9

518 28 54
                                    


[tw // references and mentions of abuse]



Sunoo sits next to Wonyoung in the courtyard, a plate of sliced fruit between them. Wonyoung is wearing a long floral dress cinched at the waist with a silk ribbon and an oversized sun hat on top of her head. In her hands is a bundle of daisies — small, delicate hands weaving the flowers together as she stares down into her lap. Sunoo doesn't look at her, instead gazing out at the fountain where white water cascades gently down moss-stained rock. The atmosphere is gentle and untarnished, warmed by the glow of the setting sun creeping over the tops of the trees on the horizon.

"A while ago, I left a letter for you on the foot of the staircase," Wonyoung says to him to pierce the silence, holding up her chain of daisies into the sunlight. The white blooms are fresh now, but Sunoo knows by morning they'll be withered and brown. Wonyoung's face is impassive and smooth — a kaleidoscope of reds and oranges from the sun lighting across her complexion.

"Did you? I don't remember ever seeing it," Sunoo says mindlessly, picking at the grass until it stains his fingertips an emerald green. Sitting outside next to Wonyoung is different from how it was with Sunghoon — an unmountable distance between them that Sunoo has grown to accept. Expects it to remain there for the rest of his life in a bland, tolerable way.

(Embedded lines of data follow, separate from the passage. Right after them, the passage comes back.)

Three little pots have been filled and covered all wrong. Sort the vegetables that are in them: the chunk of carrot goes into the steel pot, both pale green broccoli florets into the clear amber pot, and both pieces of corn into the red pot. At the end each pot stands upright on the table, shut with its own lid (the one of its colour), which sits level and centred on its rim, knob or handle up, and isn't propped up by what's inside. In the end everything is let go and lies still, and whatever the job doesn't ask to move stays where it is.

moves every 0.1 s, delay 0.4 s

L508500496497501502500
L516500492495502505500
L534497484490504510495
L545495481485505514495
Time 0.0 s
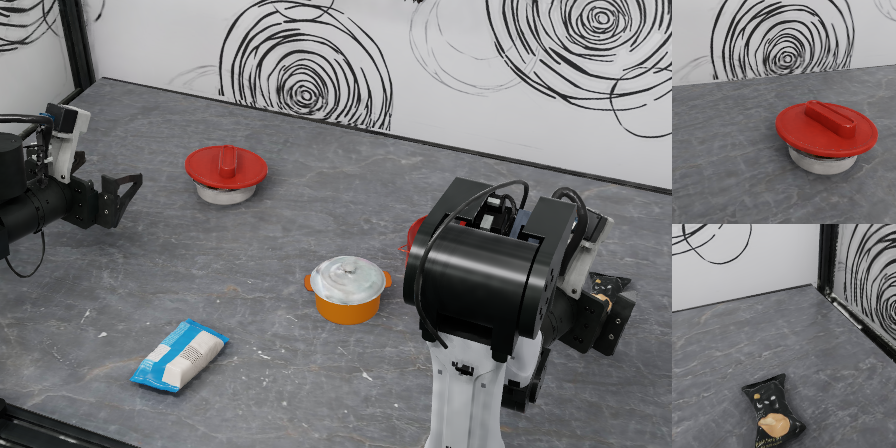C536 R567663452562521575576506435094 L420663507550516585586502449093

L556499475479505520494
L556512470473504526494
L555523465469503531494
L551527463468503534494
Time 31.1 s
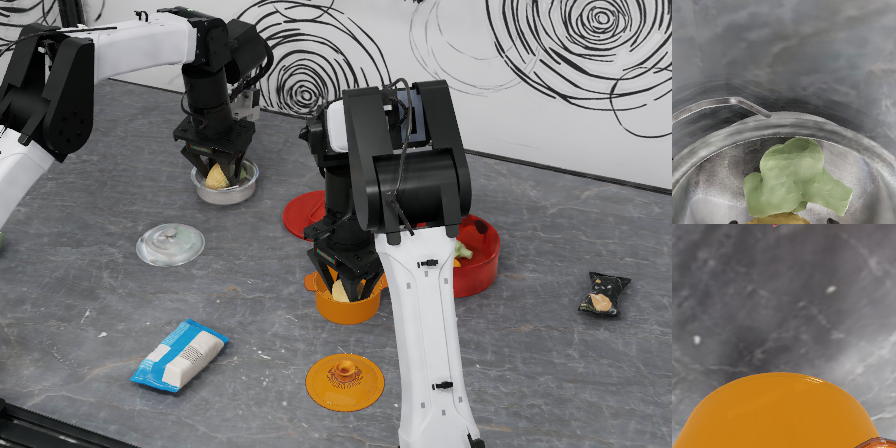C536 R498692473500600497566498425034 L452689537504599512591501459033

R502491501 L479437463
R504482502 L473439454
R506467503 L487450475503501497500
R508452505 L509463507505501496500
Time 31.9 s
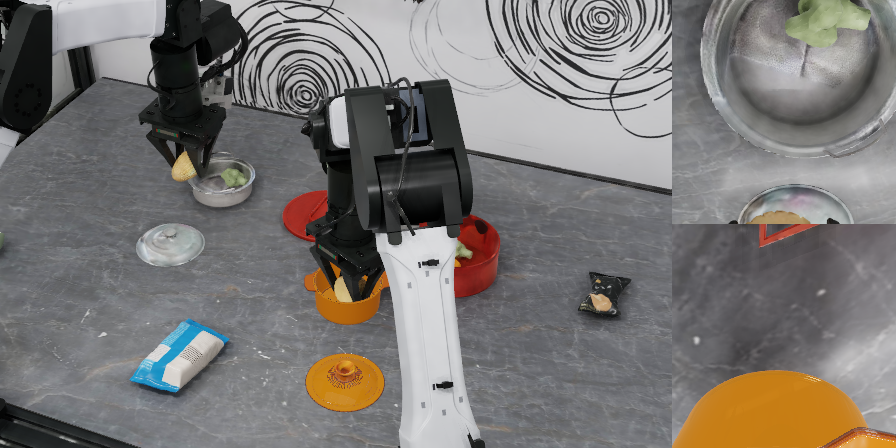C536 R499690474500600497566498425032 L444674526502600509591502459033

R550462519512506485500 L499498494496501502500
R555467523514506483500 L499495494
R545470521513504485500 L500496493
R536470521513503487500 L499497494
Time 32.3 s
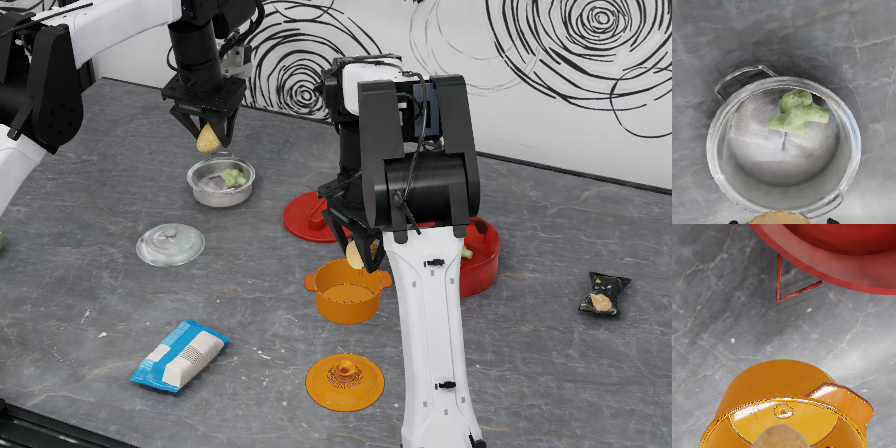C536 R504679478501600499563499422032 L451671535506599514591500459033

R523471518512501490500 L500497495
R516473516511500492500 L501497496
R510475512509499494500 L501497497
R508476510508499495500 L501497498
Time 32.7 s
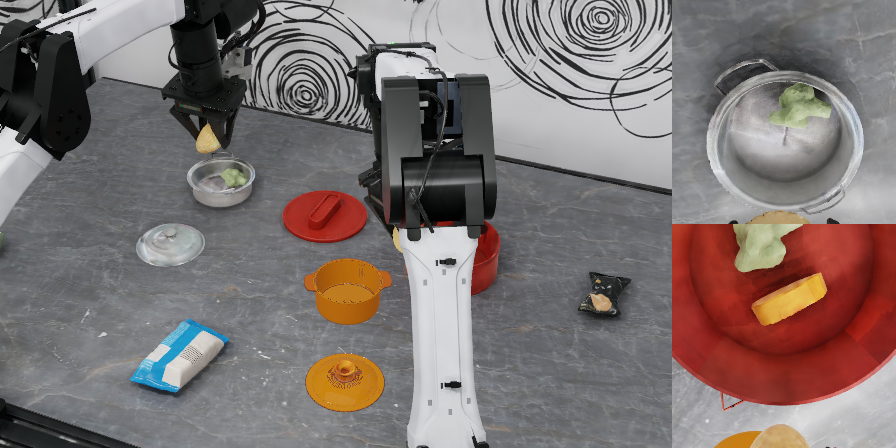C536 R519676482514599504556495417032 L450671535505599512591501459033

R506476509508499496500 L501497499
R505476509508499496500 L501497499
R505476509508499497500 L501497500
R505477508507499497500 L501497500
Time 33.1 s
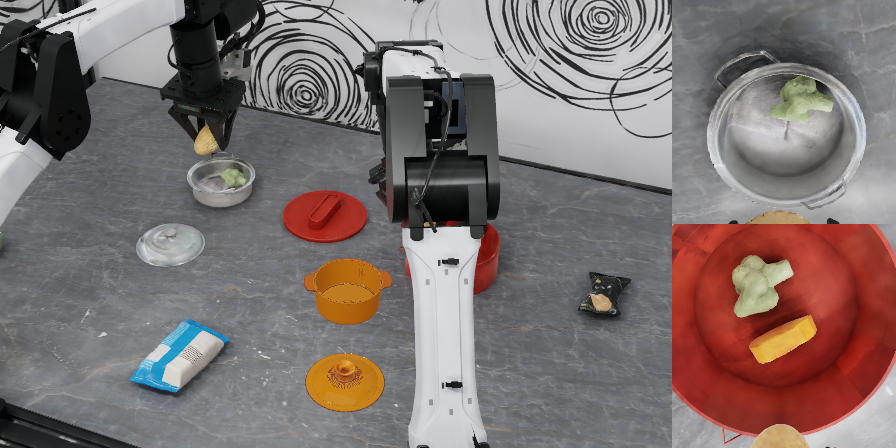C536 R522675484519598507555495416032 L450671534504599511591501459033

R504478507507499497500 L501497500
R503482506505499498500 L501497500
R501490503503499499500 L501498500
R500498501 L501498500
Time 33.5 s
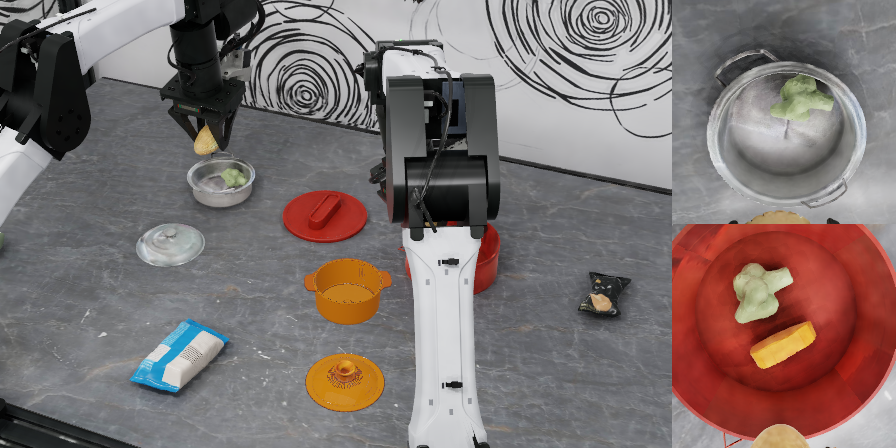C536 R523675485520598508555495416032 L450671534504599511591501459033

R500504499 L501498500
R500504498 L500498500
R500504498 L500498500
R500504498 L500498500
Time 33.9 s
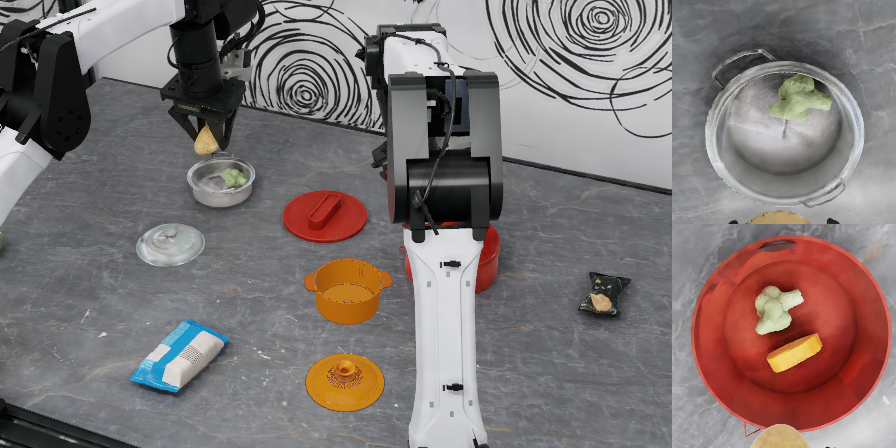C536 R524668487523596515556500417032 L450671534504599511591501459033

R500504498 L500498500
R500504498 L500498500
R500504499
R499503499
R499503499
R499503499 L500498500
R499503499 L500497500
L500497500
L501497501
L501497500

"That's because you never did," Wonyoung explains, eerily calm. There's little that seems to faze her, and Sunoo wonders if there's anything that truly disturbs her or if she's as impenetrable as one of the paintings on the wall. "I left it there to see if Sunghoon would tamper with it. I'd noticed he was looking at me differently. He looked at you differently too."

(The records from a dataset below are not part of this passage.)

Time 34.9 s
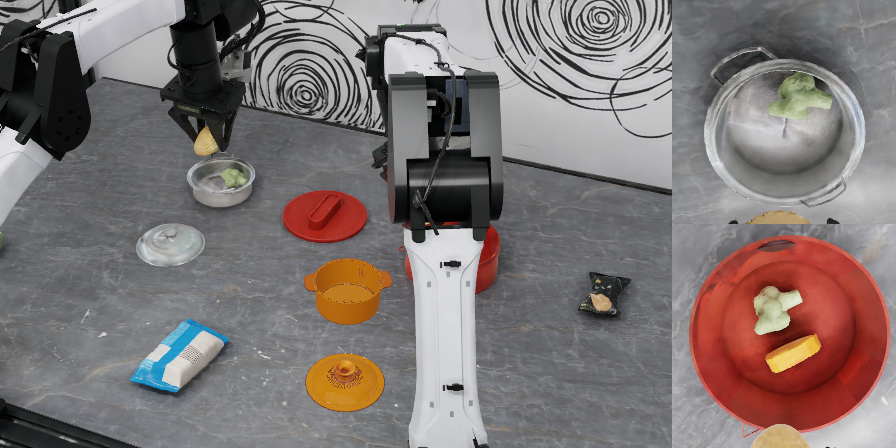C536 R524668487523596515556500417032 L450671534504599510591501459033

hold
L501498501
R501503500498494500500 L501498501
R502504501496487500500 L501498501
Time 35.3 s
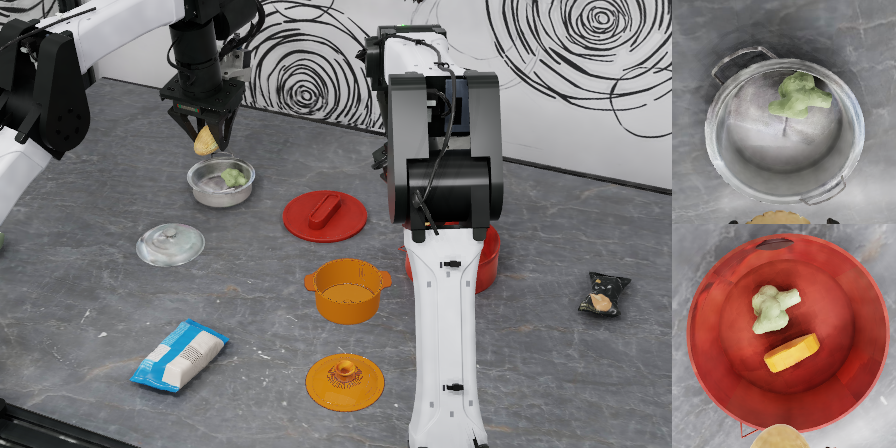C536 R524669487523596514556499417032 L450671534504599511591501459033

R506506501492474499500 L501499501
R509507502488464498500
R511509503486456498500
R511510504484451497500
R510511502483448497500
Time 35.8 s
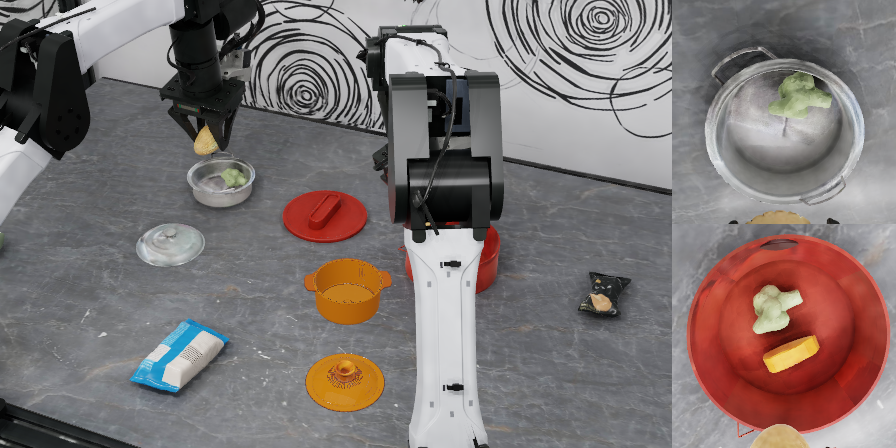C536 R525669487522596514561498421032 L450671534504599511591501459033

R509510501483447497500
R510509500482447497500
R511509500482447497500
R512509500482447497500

"A test then," Sunoo nods. "You wanted to test him."

"I suppose," Wonyoung agrees. "It was more curiosity than anything, at that point."

"How did he look at me differently?" Part of Sunoo is curious about the answer, while the rest of him aches at any memory of his old servant. He knows he's expected to ask another question though, and it must be destiny that his tongue always finds a way to place Sunghoon's name on it.

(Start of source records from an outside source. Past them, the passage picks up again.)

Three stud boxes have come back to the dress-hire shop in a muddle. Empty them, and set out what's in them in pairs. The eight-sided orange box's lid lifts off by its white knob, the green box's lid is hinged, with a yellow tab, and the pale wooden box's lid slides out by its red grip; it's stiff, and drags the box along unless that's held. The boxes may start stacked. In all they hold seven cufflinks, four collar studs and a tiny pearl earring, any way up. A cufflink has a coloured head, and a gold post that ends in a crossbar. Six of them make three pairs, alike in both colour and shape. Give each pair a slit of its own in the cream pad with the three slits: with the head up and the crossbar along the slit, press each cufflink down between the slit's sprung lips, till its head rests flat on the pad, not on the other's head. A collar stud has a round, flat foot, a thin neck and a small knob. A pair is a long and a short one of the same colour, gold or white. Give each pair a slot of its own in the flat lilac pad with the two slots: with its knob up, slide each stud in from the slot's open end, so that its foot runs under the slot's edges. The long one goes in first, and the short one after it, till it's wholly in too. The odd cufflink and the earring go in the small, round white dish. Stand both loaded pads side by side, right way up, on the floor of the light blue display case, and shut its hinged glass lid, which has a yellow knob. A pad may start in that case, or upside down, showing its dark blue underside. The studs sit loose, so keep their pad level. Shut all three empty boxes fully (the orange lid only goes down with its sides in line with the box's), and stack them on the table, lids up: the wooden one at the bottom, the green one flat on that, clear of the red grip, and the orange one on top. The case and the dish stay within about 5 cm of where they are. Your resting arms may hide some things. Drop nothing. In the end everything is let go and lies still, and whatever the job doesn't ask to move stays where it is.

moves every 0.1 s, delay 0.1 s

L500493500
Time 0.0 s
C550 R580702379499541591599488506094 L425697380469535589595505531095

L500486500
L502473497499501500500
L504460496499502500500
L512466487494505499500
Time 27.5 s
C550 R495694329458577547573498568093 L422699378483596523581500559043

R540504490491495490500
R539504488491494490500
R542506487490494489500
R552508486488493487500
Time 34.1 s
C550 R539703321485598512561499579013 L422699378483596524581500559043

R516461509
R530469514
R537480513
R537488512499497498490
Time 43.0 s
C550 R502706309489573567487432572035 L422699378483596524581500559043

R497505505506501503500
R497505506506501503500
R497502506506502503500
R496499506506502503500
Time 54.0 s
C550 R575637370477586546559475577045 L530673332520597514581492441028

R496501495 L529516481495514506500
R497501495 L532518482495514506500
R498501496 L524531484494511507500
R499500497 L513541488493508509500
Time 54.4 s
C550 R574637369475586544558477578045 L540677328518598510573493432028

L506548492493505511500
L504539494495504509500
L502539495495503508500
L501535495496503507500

Wonyoung forgets her daisy chain, leaning her head back to look at the sky and pulling one of the barrettes down through her wispy, long hair. "Like a friend, maybe. Or someone dear to him."

"He wasn't supposed to, I'm guessing," Sunoo says.

Wonyoung hums. "Not like that. Not in the way that I saw."

It's quiet between them for a moment — broken only by the soft whisper of the wind catching the edge of the leaves in the overgrown peach trees lining the courtyard. They fill the air with their summery sweetness, barrelling towards becoming perfectly ripe. Sunoo doesn't let the words settle inside of him — too afraid to think about what they might mean. What they mean shouldn't matter anyway, since everything between him and Sunghoon has ended.

If there was anything at all to begin with.

"What did he do with the letter?" Sunoo asks.

"I don't know," Wonyoung says, and her face twists like it upsets her. The idea of not knowing. She must not be used to it. "All I know is that he never gave it to you. If he had, I know you would have said something to me."

Sunoo turns to look at her, surveying the intelligent sharpness of her eyes and the prideful pout of her mouth. He'd never seen it in anyone other than Sunghoon before, and the resemblance makes something inside of him ache. "How can you be sure of that?"